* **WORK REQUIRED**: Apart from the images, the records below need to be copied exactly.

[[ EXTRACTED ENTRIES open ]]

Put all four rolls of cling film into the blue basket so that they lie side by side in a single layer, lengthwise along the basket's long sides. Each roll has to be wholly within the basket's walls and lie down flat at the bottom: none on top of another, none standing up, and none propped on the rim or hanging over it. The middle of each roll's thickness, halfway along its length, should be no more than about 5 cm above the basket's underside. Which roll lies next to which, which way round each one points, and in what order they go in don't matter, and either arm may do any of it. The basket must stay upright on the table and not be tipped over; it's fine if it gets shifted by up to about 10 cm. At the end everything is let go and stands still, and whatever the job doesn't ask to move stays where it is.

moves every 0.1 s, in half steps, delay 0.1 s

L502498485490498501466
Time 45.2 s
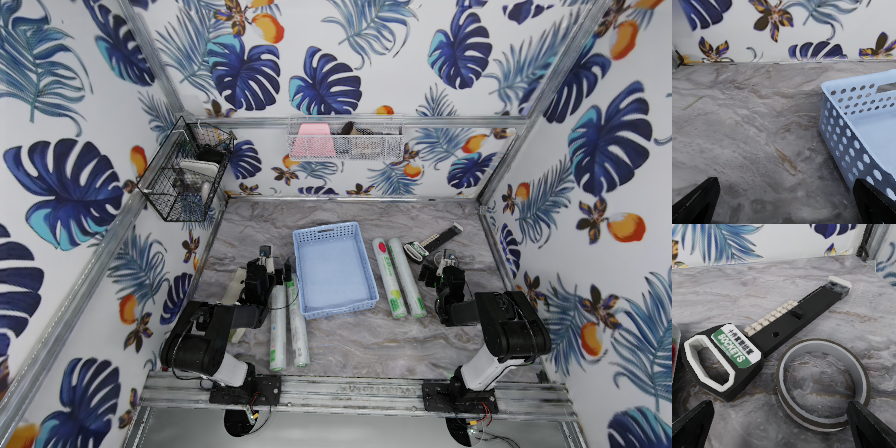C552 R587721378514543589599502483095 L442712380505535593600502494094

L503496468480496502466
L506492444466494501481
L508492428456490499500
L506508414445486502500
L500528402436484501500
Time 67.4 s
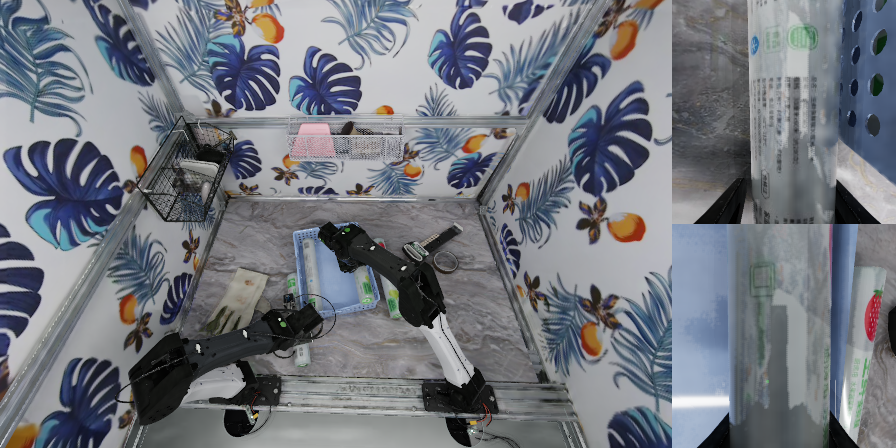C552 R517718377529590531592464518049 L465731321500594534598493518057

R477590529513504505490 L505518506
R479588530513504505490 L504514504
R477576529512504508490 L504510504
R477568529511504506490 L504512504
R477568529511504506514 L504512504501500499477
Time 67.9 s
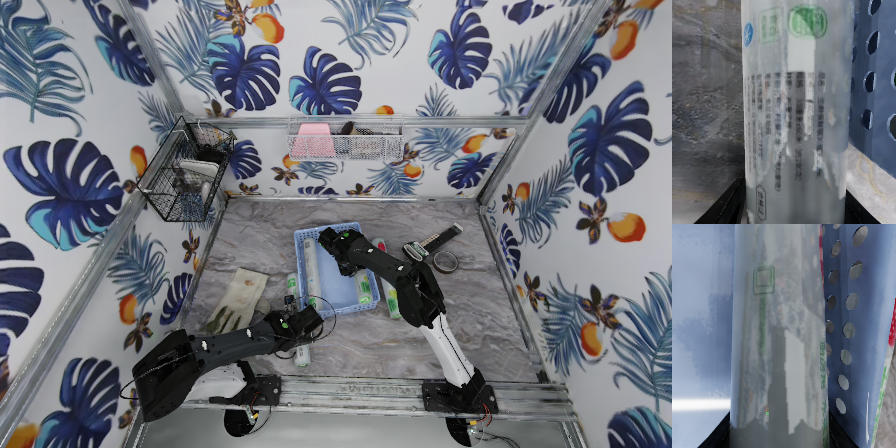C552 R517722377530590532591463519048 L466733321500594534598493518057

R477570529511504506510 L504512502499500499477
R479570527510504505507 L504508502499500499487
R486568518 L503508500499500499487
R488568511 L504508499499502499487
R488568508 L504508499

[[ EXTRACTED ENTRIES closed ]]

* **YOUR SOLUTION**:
Put all four rolls of cling film into the blue basket so that they lie side by side in a single layer, lengthwise along the basket's long sides. Each roll has to be wholly within the basket's walls and lie down flat at the bottom: none on top of another, none standing up, and none propped on the rim or hanging over it. The middle of each roll's thickness, halfway along its length, should be no more than about 5 cm above the basket's underside. Which roll lies next to which, which way round each one points, and in what order they go in don't matter, and either arm may do any of it. The basket must stay upright on the table and not be tipped over; it's fine if it gets shifted by up to about 10 cm. At the end everything is let go and stands still, and whatever the job doesn't ask to move stays where it is.

moves every 0.1 s, in half steps, delay 0.1 s

L502498485490498501466
Time 45.2 s
C552 R587721378514543589599502483095 L442712380505535593600502494094

L503496468480496502466
L506492444466494501481
L508492428456490499500
L506508414445486502500
L500528402436484501500
Time 67.4 s
C552 R517718377529590531592464518049 L465731321500594534598493518057

R477590529513504505490 L505518506
R479588530513504505490 L504514504
R477576529512504508490 L504510504
R477568529511504506490 L504512504
R477568529511504506514 L504512504501500499477
Time 67.9 s
C552 R517722377530590532591463519048 L466733321500594534598493518057

R477570529511504506510 L504512502499500499477
R479570527510504505507 L504508502499500499487
R486568518 L503508500499500499487
R488568511 L504508499499502499487
R488568508 L504508499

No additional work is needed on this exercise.